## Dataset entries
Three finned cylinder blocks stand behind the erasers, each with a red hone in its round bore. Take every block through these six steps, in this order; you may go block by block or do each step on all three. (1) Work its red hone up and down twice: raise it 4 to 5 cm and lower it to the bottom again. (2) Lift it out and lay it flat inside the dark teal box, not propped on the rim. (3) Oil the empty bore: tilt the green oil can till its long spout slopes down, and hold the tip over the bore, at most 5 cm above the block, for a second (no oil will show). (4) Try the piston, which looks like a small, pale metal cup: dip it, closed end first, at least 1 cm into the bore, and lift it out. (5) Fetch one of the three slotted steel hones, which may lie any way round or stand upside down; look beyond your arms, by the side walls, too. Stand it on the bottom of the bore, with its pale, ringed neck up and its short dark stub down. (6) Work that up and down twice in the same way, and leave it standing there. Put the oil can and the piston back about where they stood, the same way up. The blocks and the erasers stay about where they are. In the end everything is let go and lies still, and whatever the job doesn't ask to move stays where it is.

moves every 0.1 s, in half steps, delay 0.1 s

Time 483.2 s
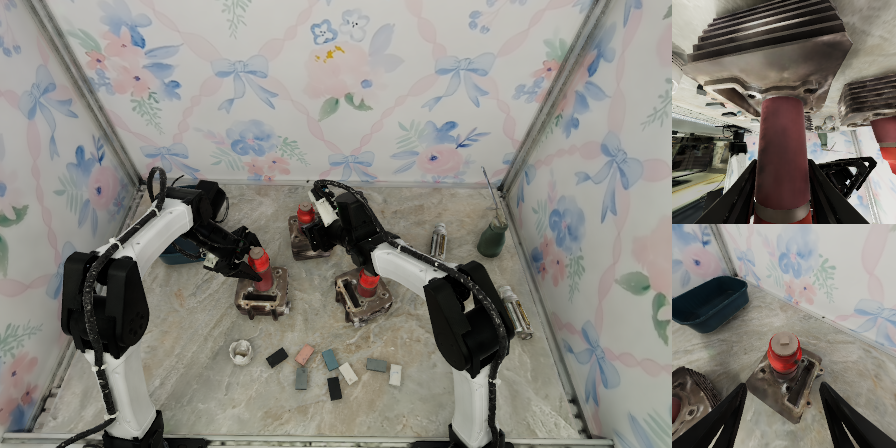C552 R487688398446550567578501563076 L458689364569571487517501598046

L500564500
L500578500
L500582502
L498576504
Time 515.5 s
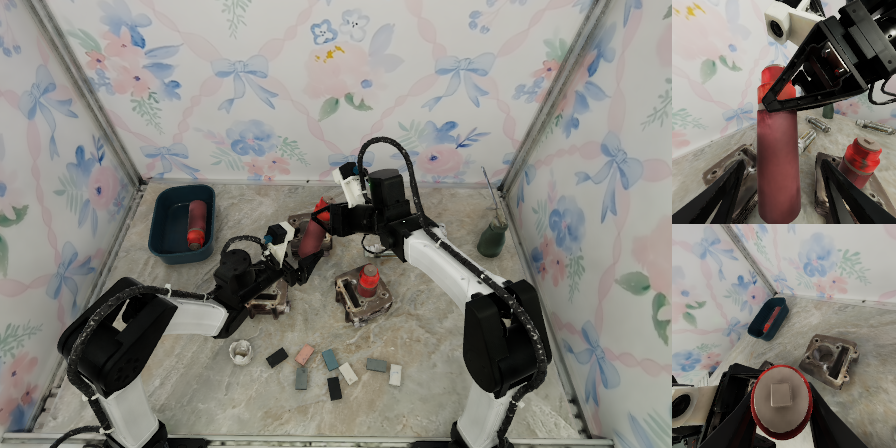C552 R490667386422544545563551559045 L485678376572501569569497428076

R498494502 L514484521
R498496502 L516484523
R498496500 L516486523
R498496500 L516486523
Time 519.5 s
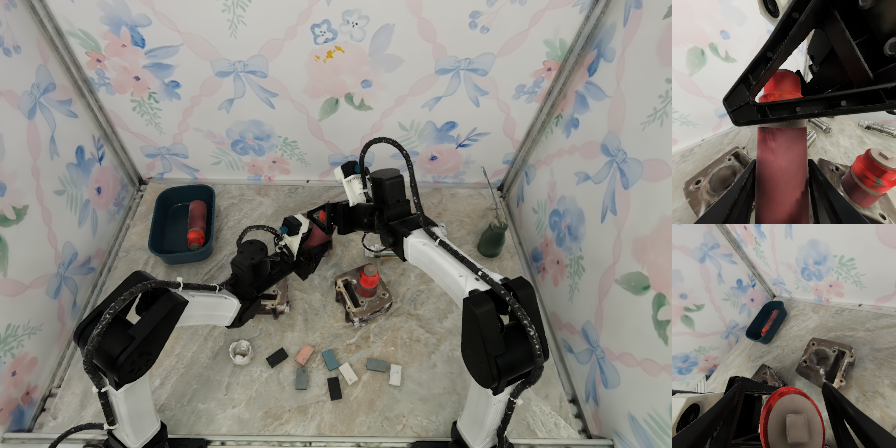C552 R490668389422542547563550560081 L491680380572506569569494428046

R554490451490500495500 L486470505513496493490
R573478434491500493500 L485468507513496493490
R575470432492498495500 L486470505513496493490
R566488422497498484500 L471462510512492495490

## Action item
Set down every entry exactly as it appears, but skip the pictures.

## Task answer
Three finned cylinder blocks stand behind the erasers, each with a red hone in its round bore. Take every block through these six steps, in this order; you may go block by block or do each step on all three. (1) Work its red hone up and down twice: raise it 4 to 5 cm and lower it to the bottom again. (2) Lift it out and lay it flat inside the dark teal box, not propped on the rim. (3) Oil the empty bore: tilt the green oil can till its long spout slopes down, and hold the tip over the bore, at most 5 cm above the block, for a second (no oil will show). (4) Try the piston, which looks like a small, pale metal cup: dip it, closed end first, at least 1 cm into the bore, and lift it out. (5) Fetch one of the three slotted steel hones, which may lie any way round or stand upside down; look beyond your arms, by the side walls, too. Stand it on the bottom of the bore, with its pale, ringed neck up and its short dark stub down. (6) Work that up and down twice in the same way, and leave it standing there. Put the oil can and the piston back about where they stood, the same way up. The blocks and the erasers stay about where they are. In the end everything is let go and lies still, and whatever the job doesn't ask to move stays where it is.

moves every 0.1 s, in half steps, delay 0.1 s

Time 483.2 s
C552 R487688398446550567578501563076 L458689364569571487517501598046

L500564500
L500578500
L500582502
L498576504
Time 515.5 s
C552 R490667386422544545563551559045 L485678376572501569569497428076

R498494502 L514484521
R498496502 L516484523
R498496500 L516486523
R498496500 L516486523
Time 519.5 s
C552 R490668389422542547563550560081 L491680380572506569569494428046

R554490451490500495500 L486470505513496493490
R573478434491500493500 L485468507513496493490
R575470432492498495500 L486470505513496493490
R566488422497498484500 L471462510512492495490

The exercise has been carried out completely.